Then they did one more thing major discovery, which May then successfully used in psychotherapy. When he learned to listen to his body, he discovered that healing is not a passive, but an active process. A person who is physically or mental illness, must be an active participant in the treatment process. May finally became firmly established in this opinion after his recovery, and after some time he began to introduce this principle into his clinical practice, cultivating in patients the ability to analyze themselves and correct the doctor’s actions.

Having become interested in the phenomena of fear and anxiety during his illness, May began to study the works of the classics - Freud and at the same time Kierkegaard, the great Danish philosopher and theologian, the direct predecessor of existentialism of the 20th century. May had a high regard for Freud, but Kierkegaard's concept of anxiety as a hidden struggle against non-existence affected him more deeply.
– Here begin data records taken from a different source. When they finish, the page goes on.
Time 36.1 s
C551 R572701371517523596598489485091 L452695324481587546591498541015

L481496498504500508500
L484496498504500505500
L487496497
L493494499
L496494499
Soon after returning from the sanatorium, May compiled his thoughts on anxiety into a doctoral dissertation and published it under the title “The Meaning of Anxiety” (May, 1950). Three years later, he wrote the book “Man's Search for Himself” (May, 1953), which brought him fame both in professional circles and simply among educated people. In 1958, he co-authored with Ernest Angel and Henry Ellenberger the book Existence: A New Dimension in Psychiatry and Psychology. This book introduced American psychotherapists to the basic concepts of existential therapy, and after its appearance the existentialism movement became even more popular. Most famous work May's Love and Will (1969b) became a national bestseller and received the 1970 Ralph Waldo Emerson Award for scholarship in the human sciences. In 1971, May received the American Psychological Association Award "for distinguished contributions to the theory and practice of clinical psychology." In 1972, the New York Society of Clinical Psychologists awarded him the Dr. Martin Luther King, Jr. Award. for his book Power and Innocence (1972), and in 1987 he received Gold medal Associations American psychologists"behind outstanding works in area professional psychology throughout life."
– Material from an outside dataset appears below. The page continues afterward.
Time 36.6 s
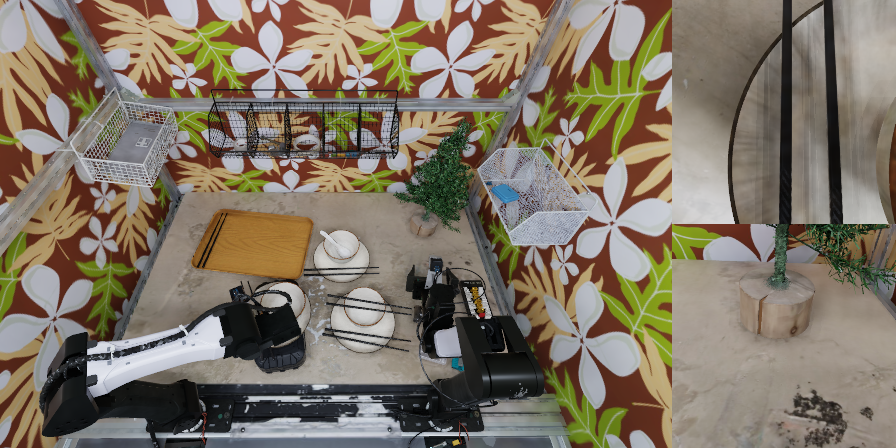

May lectured at Harvard and Princeton, in different time He has taught at Yale and Columbia universities, Dartmouth, Vassar and Oberlin colleges, and at the New School for Social Research. He was an adjunct professor at New York University, Chairman of the Council of the Association for Existential Psychology, and a member of the Board of Trustees of the American Mental Health Foundation. In 1969, May divorced his first wife, Florence De Vries, with whom he had lived together for 30 years. His marriage to his second wife, Ingrid Kepler Scholl, also ended in divorce, after which in 1988 he connected his life with Georgia Lee Miller, a Jungian analyst. On October 22, 1994, after a long illness, May died in Tiburon, California, where he had lived since 1975.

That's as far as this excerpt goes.